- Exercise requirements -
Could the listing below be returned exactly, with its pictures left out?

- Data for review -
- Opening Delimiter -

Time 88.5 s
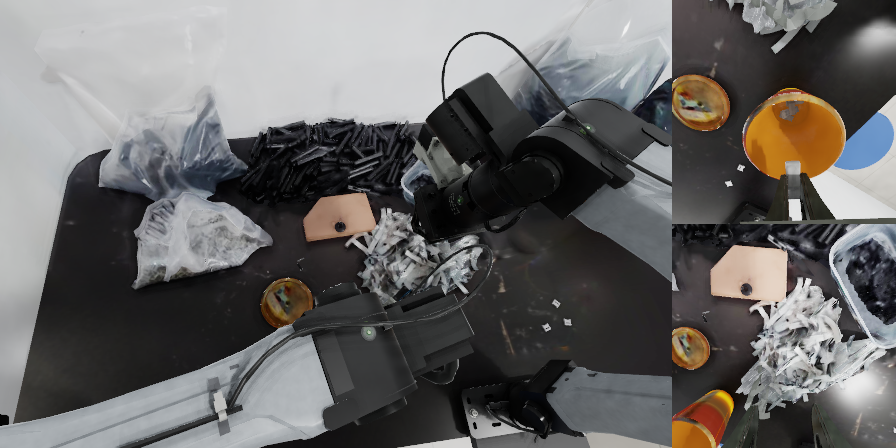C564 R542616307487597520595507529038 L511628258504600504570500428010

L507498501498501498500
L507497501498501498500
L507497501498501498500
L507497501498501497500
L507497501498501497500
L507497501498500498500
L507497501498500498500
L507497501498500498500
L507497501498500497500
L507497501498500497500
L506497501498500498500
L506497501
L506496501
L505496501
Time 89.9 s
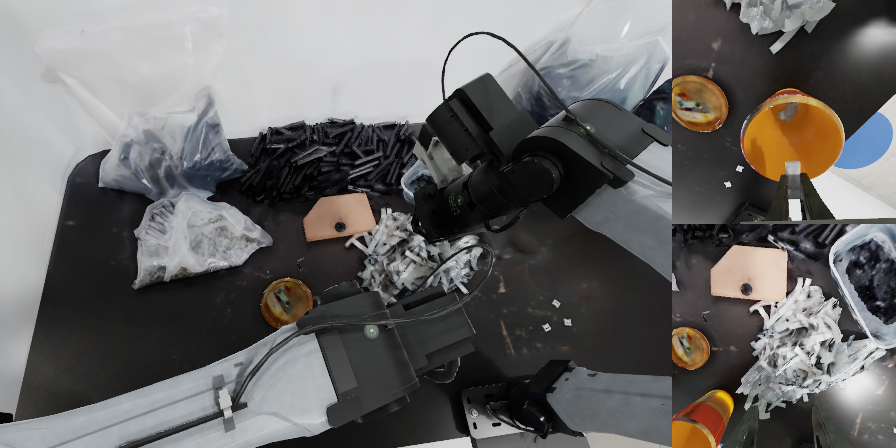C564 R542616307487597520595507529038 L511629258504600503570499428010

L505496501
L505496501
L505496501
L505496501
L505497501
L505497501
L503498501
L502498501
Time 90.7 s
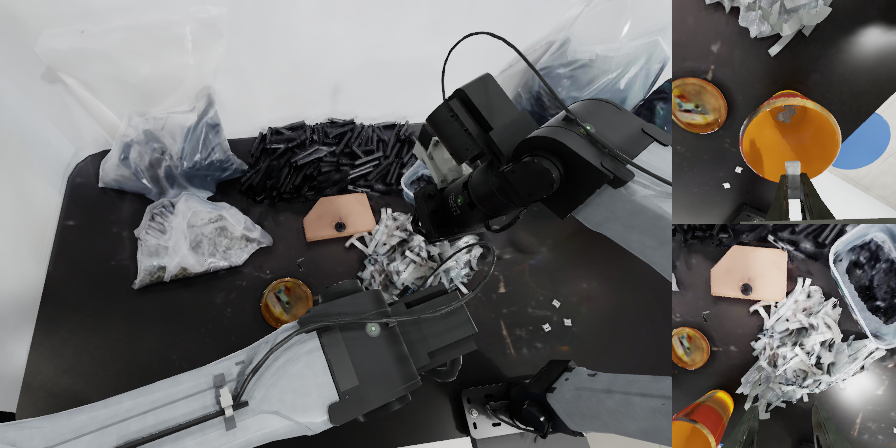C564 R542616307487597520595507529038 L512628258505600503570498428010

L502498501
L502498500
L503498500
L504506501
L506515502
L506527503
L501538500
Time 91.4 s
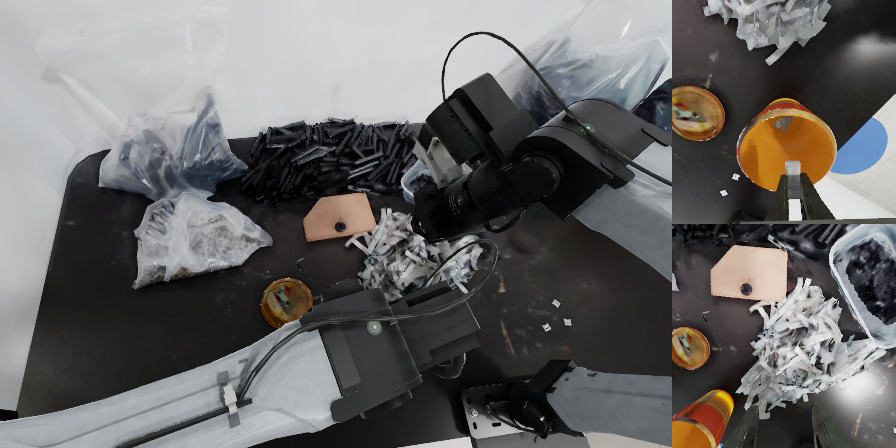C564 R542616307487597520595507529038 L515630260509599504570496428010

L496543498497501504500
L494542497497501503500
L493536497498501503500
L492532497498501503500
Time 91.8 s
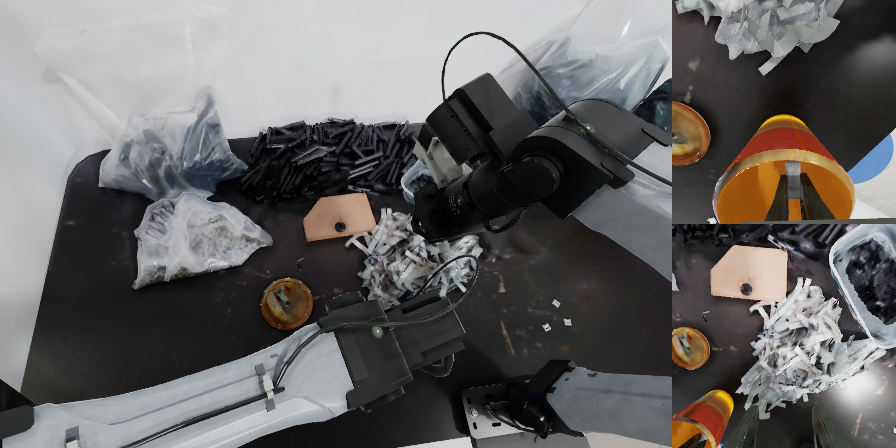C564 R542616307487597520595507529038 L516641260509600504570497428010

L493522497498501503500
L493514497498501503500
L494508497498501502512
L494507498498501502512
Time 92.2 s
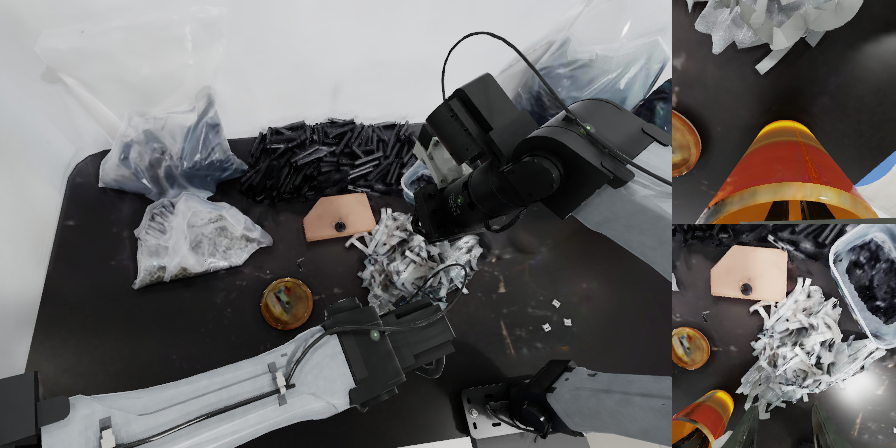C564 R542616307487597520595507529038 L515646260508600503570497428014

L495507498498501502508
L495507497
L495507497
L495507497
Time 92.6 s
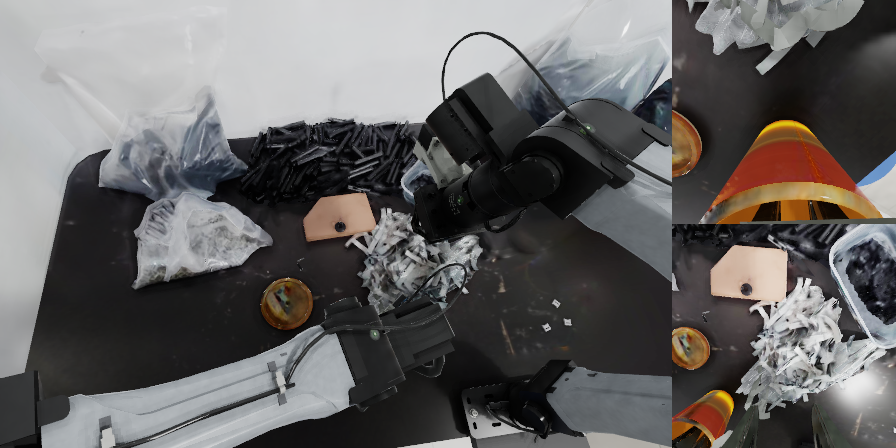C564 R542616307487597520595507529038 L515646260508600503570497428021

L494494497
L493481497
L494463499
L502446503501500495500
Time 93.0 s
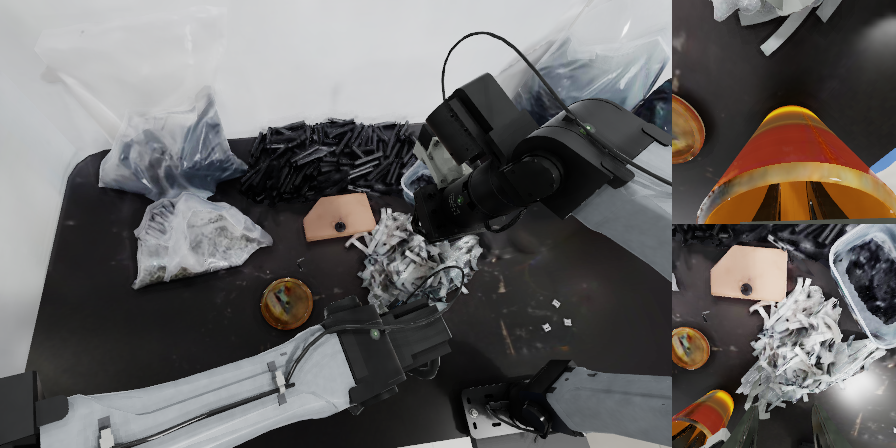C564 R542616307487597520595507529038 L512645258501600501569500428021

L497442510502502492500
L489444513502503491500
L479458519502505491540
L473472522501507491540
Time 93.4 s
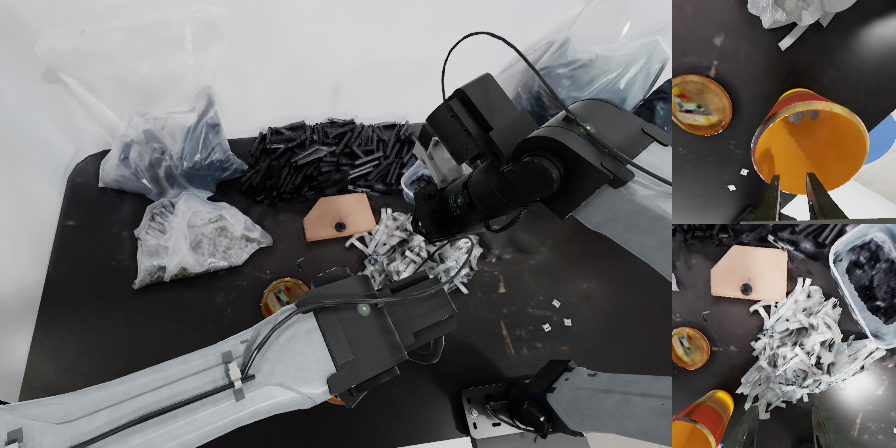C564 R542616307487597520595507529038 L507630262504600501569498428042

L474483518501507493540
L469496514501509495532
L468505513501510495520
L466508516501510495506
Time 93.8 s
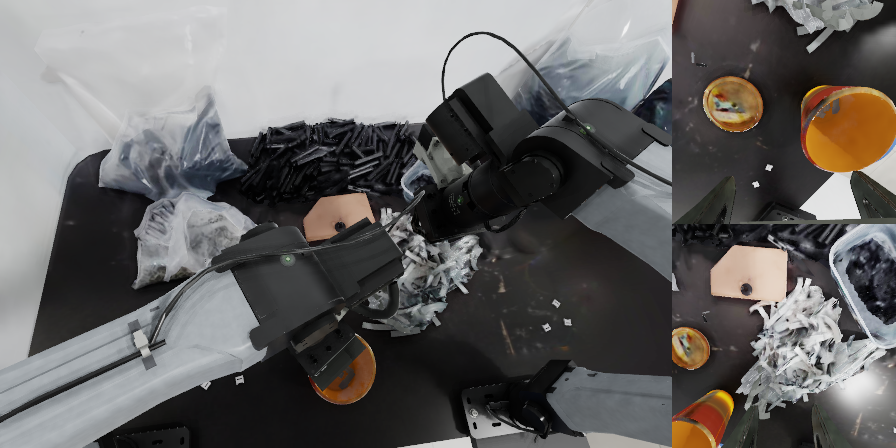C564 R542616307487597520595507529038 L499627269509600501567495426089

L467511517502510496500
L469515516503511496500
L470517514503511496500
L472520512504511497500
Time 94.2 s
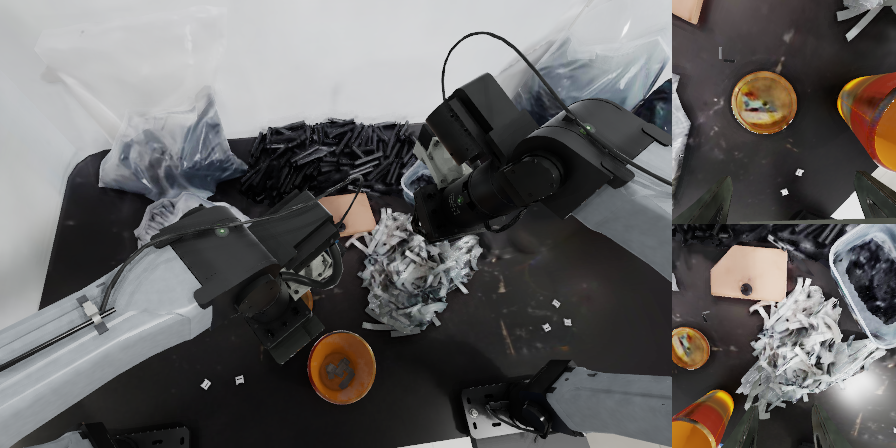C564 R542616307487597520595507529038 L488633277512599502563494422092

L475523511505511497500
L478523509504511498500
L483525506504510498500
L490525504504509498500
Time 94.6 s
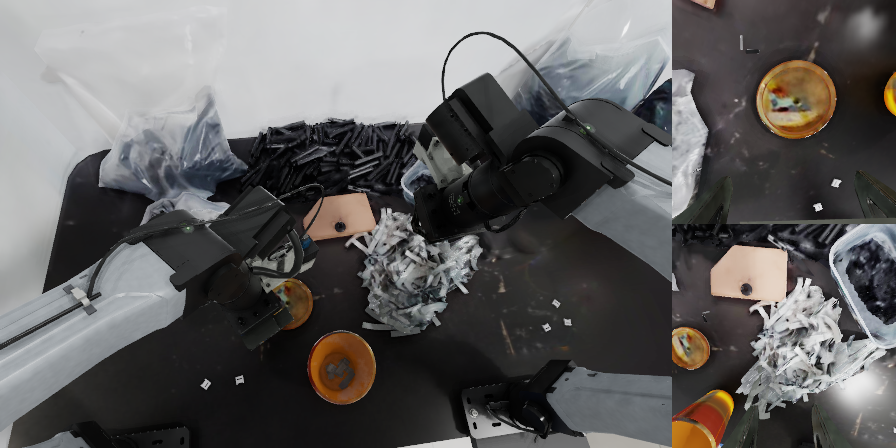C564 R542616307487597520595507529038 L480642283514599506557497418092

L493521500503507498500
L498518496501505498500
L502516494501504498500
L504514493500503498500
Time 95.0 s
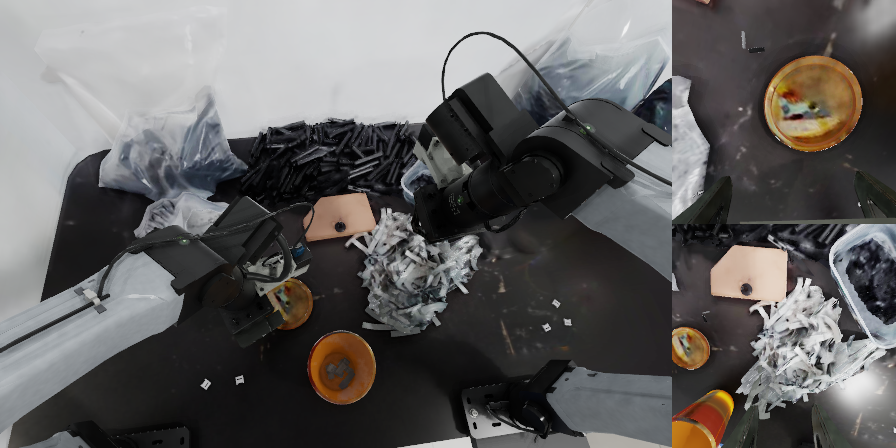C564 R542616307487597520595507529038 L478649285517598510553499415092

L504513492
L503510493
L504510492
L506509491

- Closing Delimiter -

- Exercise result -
Time 88.5 s
C564 R542616307487597520595507529038 L511628258504600504570500428010

L507498501498501498500
L507497501498501498500
L507497501498501498500
L507497501498501497500
L507497501498501497500
L507497501498500498500
L507497501498500498500
L507497501498500498500
L507497501498500497500
L507497501498500497500
L506497501498500498500
L506497501
L506496501
L505496501
Time 89.9 s
C564 R542616307487597520595507529038 L511629258504600503570499428010

L505496501
L505496501
L505496501
L505496501
L505497501
L505497501
L503498501
L502498501
Time 90.7 s
C564 R542616307487597520595507529038 L512628258505600503570498428010

L502498501
L502498500
L503498500
L504506501
L506515502
L506527503
L501538500
Time 91.4 s
C564 R542616307487597520595507529038 L515630260509599504570496428010

L496543498497501504500
L494542497497501503500
L493536497498501503500
L492532497498501503500
Time 91.8 s
C564 R542616307487597520595507529038 L516641260509600504570497428010

L493522497498501503500
L493514497498501503500
L494508497498501502512
L494507498498501502512
Time 92.2 s
C564 R542616307487597520595507529038 L515646260508600503570497428014

L495507498498501502508
L495507497
L495507497
L495507497
Time 92.6 s
C564 R542616307487597520595507529038 L515646260508600503570497428021

L494494497
L493481497
L494463499
L502446503501500495500
Time 93.0 s
C564 R542616307487597520595507529038 L512645258501600501569500428021

L497442510502502492500
L489444513502503491500
L479458519502505491540
L473472522501507491540
Time 93.4 s
C564 R542616307487597520595507529038 L507630262504600501569498428042

L474483518501507493540
L469496514501509495532
L468505513501510495520
L466508516501510495506
Time 93.8 s
C564 R542616307487597520595507529038 L499627269509600501567495426089

L467511517502510496500
L469515516503511496500
L470517514503511496500
L472520512504511497500
Time 94.2 s
C564 R542616307487597520595507529038 L488633277512599502563494422092

L475523511505511497500
L478523509504511498500
L483525506504510498500
L490525504504509498500
Time 94.6 s
C564 R542616307487597520595507529038 L480642283514599506557497418092

L493521500503507498500
L498518496501505498500
L502516494501504498500
L504514493500503498500
Time 95.0 s
C564 R542616307487597520595507529038 L478649285517598510553499415092

L504513492
L503510493
L504510492
L506509491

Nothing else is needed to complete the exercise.